“The Jews are a race apart. They have made laws
according to their own fashion, and keep them.”

—Celsus

Jacob Neusner’s bibliography is as long as the laundry list of a professional football team. Only in his mid-50’s, Neusner has published more than two hundred books—including detailed studies of the various rabbinic commentaries on the Five Books of Moses and histories of Babylonian Jewry and of the primitive church—and several hundred scholarly essays. He has also edited annotated translations of the Mishnah, the extensive rabbinic law code, and published translations of the two authoritative redactions of the Talmud. While Neusner has written on contemporary Jewish issues and (as a member of the NEH and NEA), has ventured bold opinions on the arts and on the state of academic learning, his real reputation is based on his prodigious scholarly accomplishments.

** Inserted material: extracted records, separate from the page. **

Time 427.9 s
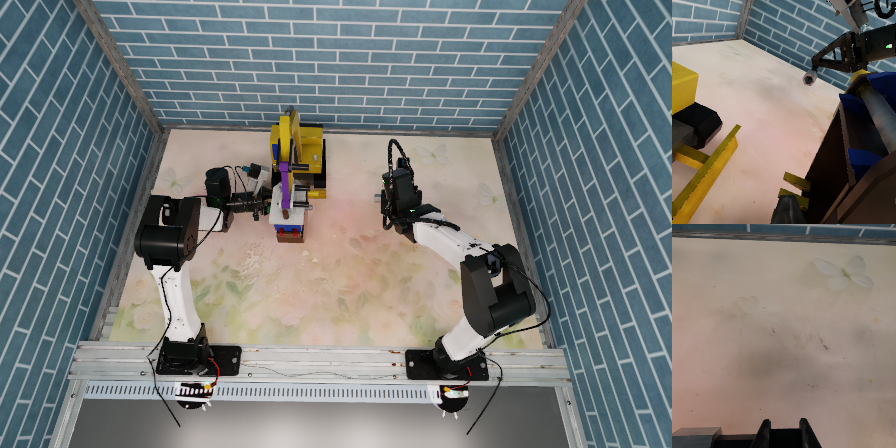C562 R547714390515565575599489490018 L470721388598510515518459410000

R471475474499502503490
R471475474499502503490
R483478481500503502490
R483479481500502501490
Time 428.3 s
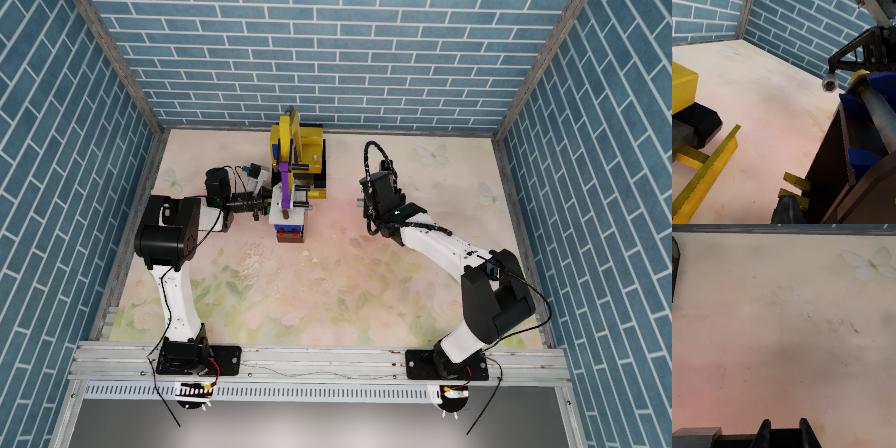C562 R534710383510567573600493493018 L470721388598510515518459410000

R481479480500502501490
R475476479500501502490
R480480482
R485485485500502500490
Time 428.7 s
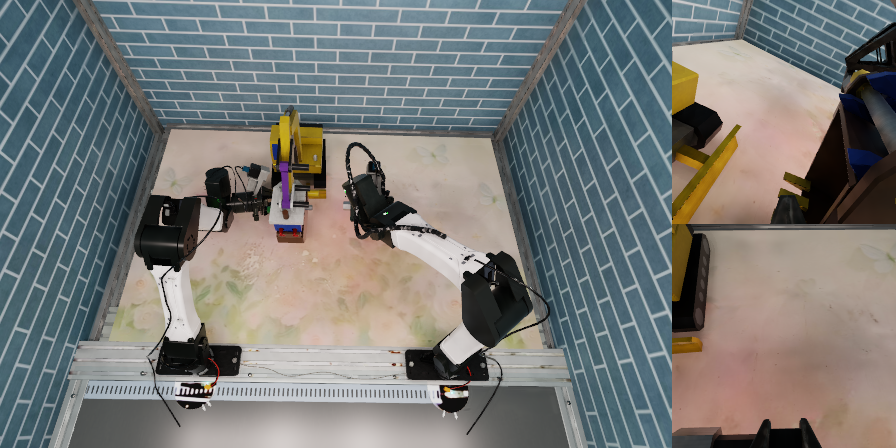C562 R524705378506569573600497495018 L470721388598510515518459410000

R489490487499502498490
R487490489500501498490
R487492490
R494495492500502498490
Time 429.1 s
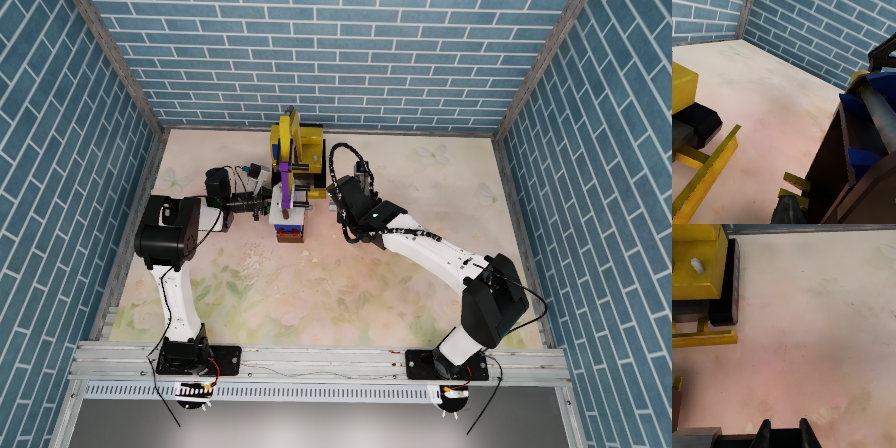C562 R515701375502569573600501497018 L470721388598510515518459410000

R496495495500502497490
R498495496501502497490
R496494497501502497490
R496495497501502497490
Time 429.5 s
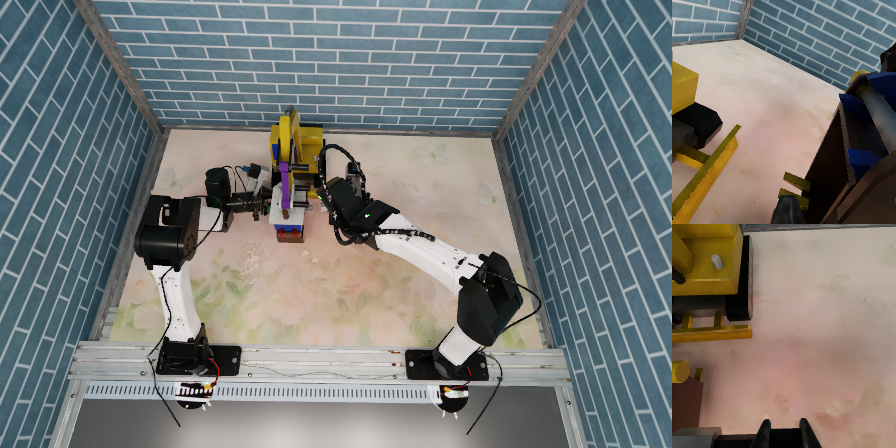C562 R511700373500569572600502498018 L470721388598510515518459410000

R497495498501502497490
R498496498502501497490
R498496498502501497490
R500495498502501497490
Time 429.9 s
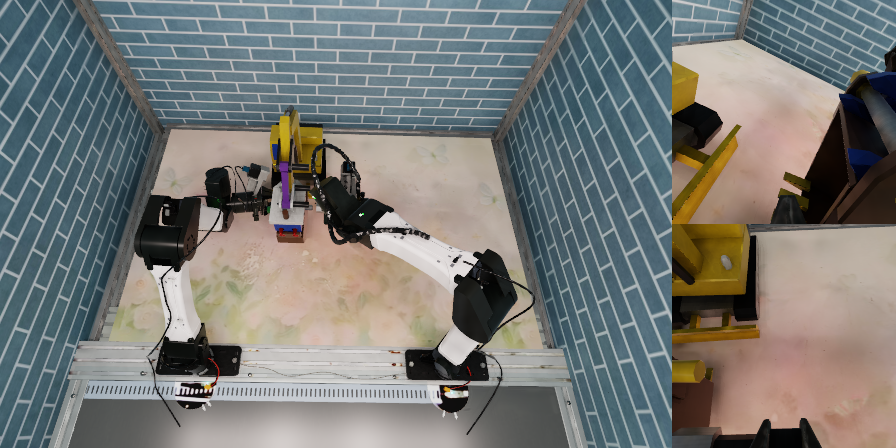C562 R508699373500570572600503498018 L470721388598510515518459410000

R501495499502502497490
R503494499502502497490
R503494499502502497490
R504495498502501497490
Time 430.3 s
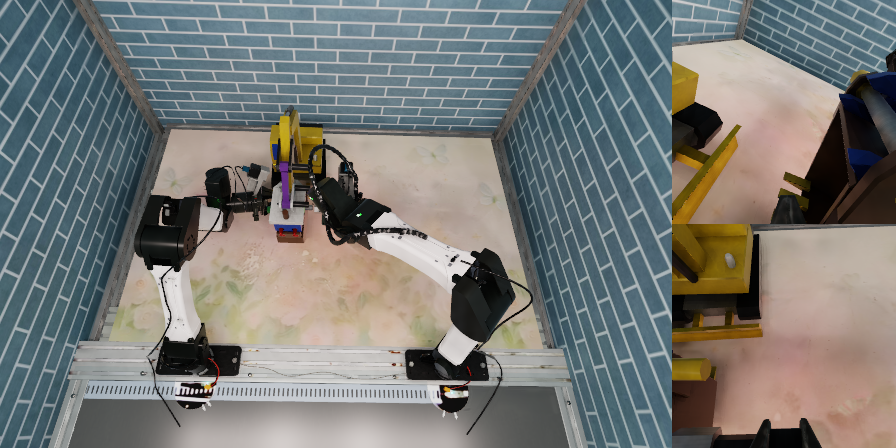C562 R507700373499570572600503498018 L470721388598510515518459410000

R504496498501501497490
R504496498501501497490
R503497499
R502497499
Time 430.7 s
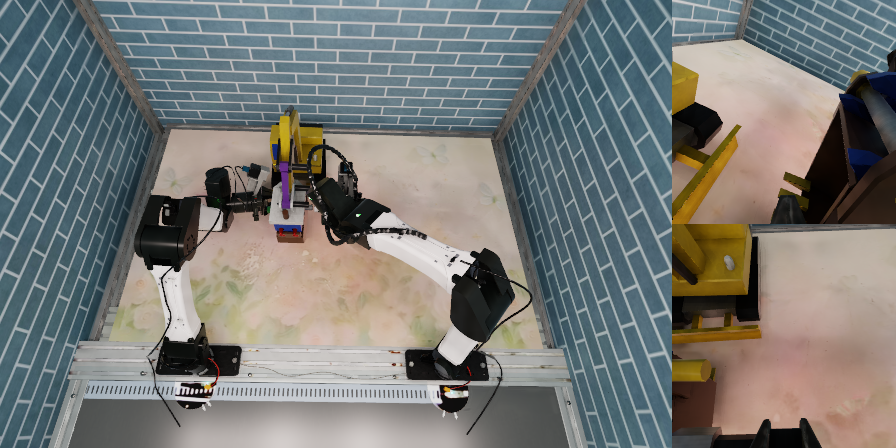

Concerning these accomplishments, two general observations are in order. The first is that the conclusions Neusner draws have often been offensive to self-designated Jewish spokesmen. His interpretations of Talmudic texts and the claims he makes for them have drawn fire, most notably two years ago from the Commentary-contributor and Jewish apologist Hyam Maccoby; while several months ago, the Jewish Theological Seminary, where Neusner received his rabbinic ordination, in effect withdrew the offer to confer an honorary doctorate which they had previously granted, claiming that, it being inappropriate to give the degree to his designated surrogate (Neusner being unable to attend the ceremony, owing to an attack of gout), the award would be postponed indefinitely. The disinviting of Neusner occurred shortly after he had printed an essay that criticized the methodology of a then recently-deceased member of the Jewish Theological Seminary’s faculty.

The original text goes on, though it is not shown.